Bob Dylan And Bottichelli, DaVinci, Delacroix, Duchamp, Picasso, And Van Gogh

Bob Dylan And Bottichelli, DaVinci, Delacroix, Duchamp, Picasso, And Van Gogh

by Larry Fyffe

As well as songs, poems, short stories, novels, and movies, Bob Dylan draws upon paintings in a number of his Freudian Surrealistic song lyrics:

Inside the museums, infinity goes up on trial
Voices echo this is what salvation must be like after a while
But Mona Lisa musta had the highway blues
You can tell by the way she smiles
See the primitive wall flower freeze
When the jelly-face women all sneeze
Hear the one with the mustache say, ‘Jeeze,
I can’t find my knees’
Oh, jewels and binoculars hang from the head of a mule
But these visions of Johanna, they make it all seem so cruel
(Bob Dylan: Visions Of Johanna)

Johanna is Vincent Van Gogh’s sister-in-law who promotes her brother-in-law’s paintings after Van Gogh’s suicide, including those of the now-domesticated 45 million-year-old sunflower from North America -‘Sunflowers’-, and the dignified, somewhat colourful painting of his mother – ‘Portrait Of The Artist’s Mother’. Van Gogh describes cobalt blue as a ‘divine’ colour; Dylan, as the colour of ‘dissension.’

And I said, ‘There’s no locket
No picture of any mother I would pocket
Unless it’s been done by Van Gogh’
(Dylan: Positively Van Gogh)

Bob Dlyan uses Van Gogh-like images of women as restrained wallflowers:

Wallflower, wallflower
Won’t you dance with me?
I’m fallin’ in love with you
(Dylan: Wallflower)

Written with little conscious effort, ‘Visions Of Johanna’ makes reference to Leonardo Da Vinci’s painting of ‘Mona Lisa’ with her restrained smile. Da Vinci also paints “Virgin And Child With St. Anne” in which Saint Anne’s daughter Mary wears a garment which, according to some psychanalysts, looks like a mothering bird:

And Madonna, she still has not showed
We see this empty cage now corrode
Where her cape on the stage once had flowed
(Dylan: Visions Of Johanna)

Bob Dylan more than once refers to the mother image of women with their lasting psychological influence:

Now, if you see Saint Annie, please tell her thanks a lot
I cannot move, my fingers are all in a knot
I don’t have the strength to get up and take another shot
And my best friend the doctor won’t even say what it is I’ve got
(Dylan: Just Like Tom Thumb’s Blues)

Marcel Duchamp, the Dadaist, parodies conventional bourgeois values, and transgenders Mona Lisa by painting a mustache on Lady Gherardini.

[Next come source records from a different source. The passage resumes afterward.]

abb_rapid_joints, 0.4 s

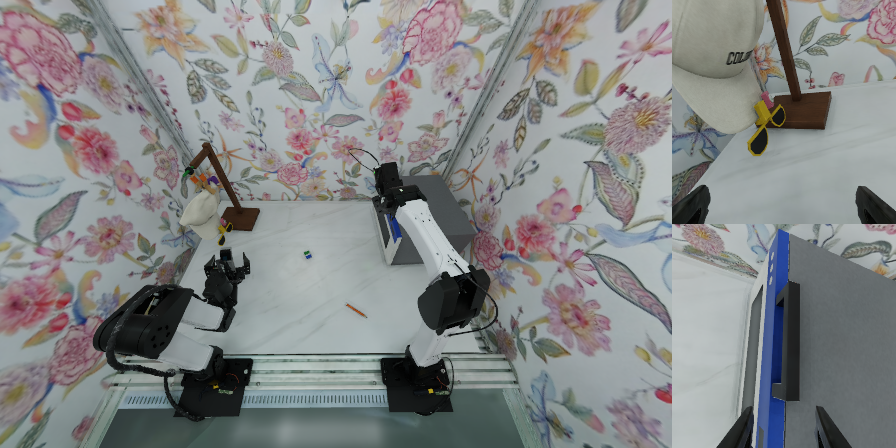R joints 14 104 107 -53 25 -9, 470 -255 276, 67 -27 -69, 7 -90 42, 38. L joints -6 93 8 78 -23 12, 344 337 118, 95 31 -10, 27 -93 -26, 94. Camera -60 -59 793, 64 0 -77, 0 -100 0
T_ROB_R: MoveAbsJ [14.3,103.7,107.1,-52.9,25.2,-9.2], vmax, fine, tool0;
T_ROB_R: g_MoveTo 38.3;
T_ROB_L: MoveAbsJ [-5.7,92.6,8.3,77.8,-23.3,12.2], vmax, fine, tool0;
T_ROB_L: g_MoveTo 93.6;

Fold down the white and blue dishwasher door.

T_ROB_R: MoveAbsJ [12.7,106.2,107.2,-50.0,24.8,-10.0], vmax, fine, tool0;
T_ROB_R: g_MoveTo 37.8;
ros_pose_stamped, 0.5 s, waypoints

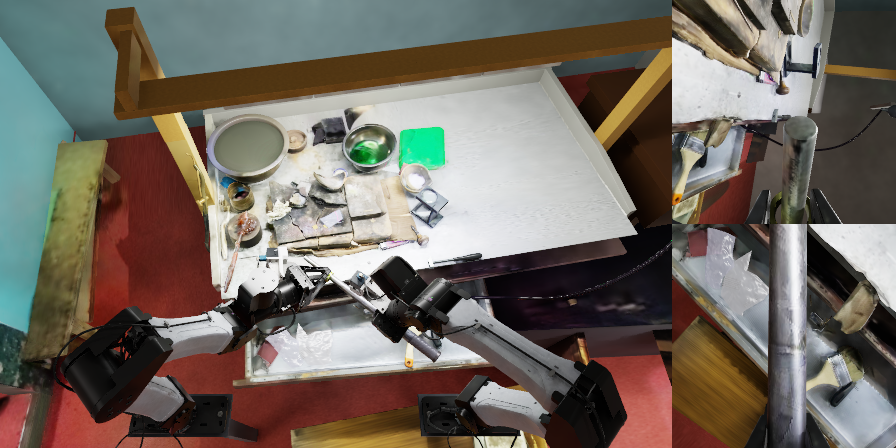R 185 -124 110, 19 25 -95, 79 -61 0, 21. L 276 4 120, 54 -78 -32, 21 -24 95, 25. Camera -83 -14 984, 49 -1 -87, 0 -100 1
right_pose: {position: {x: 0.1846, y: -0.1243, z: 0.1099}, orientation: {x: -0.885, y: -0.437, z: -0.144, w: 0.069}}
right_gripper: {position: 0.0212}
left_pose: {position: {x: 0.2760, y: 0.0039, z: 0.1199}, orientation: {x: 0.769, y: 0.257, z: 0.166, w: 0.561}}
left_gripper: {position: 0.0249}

The Dadaists juxtaposed incongruous objects with one another like mules and jewels, jellyfish and women.

Sandro Bottichelli paints idealized, graceful images of women including ‘Madonna With Child’ and “The Birth Of Venus” – on the half-shell is the mother goddess of Aeneas:

Got to hurry back to my hotel room
Where I got a date with Bottichelli’s niece
She promised that she’d be right there with me
When I paint my masterpiece
(Dylan: When I Paint My Masterpiece)

And there’s this song:

The Madonna was yours for free
Yes, the girl on the half-shell would
keep you from harm
(Joan Baez: Diamonds And Rust)

Eugene Delacroix, after visiting Algiers and Tangier, paints exotic scenes in bright colours – works include ‘Women Of Algiers In Their Apartment’, with one of the women gazing out at the viewer, which Pablo Picasso later renders in the changing-point-of-view style of Cubism.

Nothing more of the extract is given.